Digital cameras and video cameras compound those three colors and reproduce colors artificially.

<Possibilities of the spectrum>

By analyzing its unique spectrum of an abject (spectroscopy), you can evaluate the characteristics or state of an object which is difficult to do so with human eyes.
For example, you can identify the kinds of resins, oils or powders, which is impossible with human eyes as shown in the right figure.

Therefore, this spectrum technology is utilized in every situation regardless of fields or industries.

<Problems of conventional spectroscopic techniques>

It is difficult for conventional spectroscopic techniques to acquire spectral images without other instruments because they acquire spectrum data of one point or one line of an object.
In the first place, a point spectroscope cannot compose an image. On the other hand, a line spectroscope requires either itself or an object to move at a regular speed to compose an image. Therefore, it requires an external scanning instrument, which makes the system large and limit the operating environment.

<Our own spectroscopic technique>

Accordingly, in order to solve those problems, we developed a new hyper-spectral camera which can acquire spectrum information for each pixel of an image quickly independently by installing a compact scanning instrument inside the camera.

As a result, versatility of a hyper-spectral camera has been broadened drastically such as high-speed imaging, outdoor imaging, imaging with a microscope, endoscope or telescope, and so on. A hyper-spectral camera is now utilized regardless of fields or industries.

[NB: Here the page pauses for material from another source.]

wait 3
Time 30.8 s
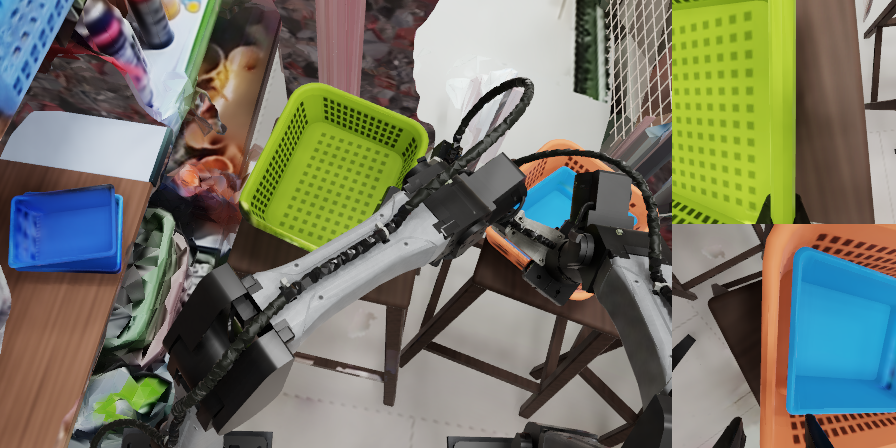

<What is a hyperspectral camera>

As mentioned earlier, human eyes and normal color cameras perceive the visible light in three colors. By dividing the light into fine wavelength bands, the difference of characteristics of an object which is difficult to evaluate with human eyes or phenomena which is impossible to be seen can be visualized. In case of the red coating in the right figure, the left image looks red uniformly. However, by analyzing the spectrum, coating unevenness which is difficult to evaluate is visualized as shown in the right image. This is an example which evaluates the subtle difference of the spectrum between the thick part and thin part of the coating which human eyes cannot perceive.

The camera which divide the light into fine wavelength bands and acquire a spectrum with lots of continuous wavelength bands (about more than 100) is called a “hyperspectral camera.”

The difference of the data which is acquired from human eyes or color cameras and the data which is acquired from a hyperspectral camera is shown in the right figure. There are only 3 color information in depth in human sight or a color image. You can see that a hyperspectral camera can acquire a lot of information in the direction of wavelength.

With this technology, you can visualize objects or phenomenon which has been difficult to evaluate objectively.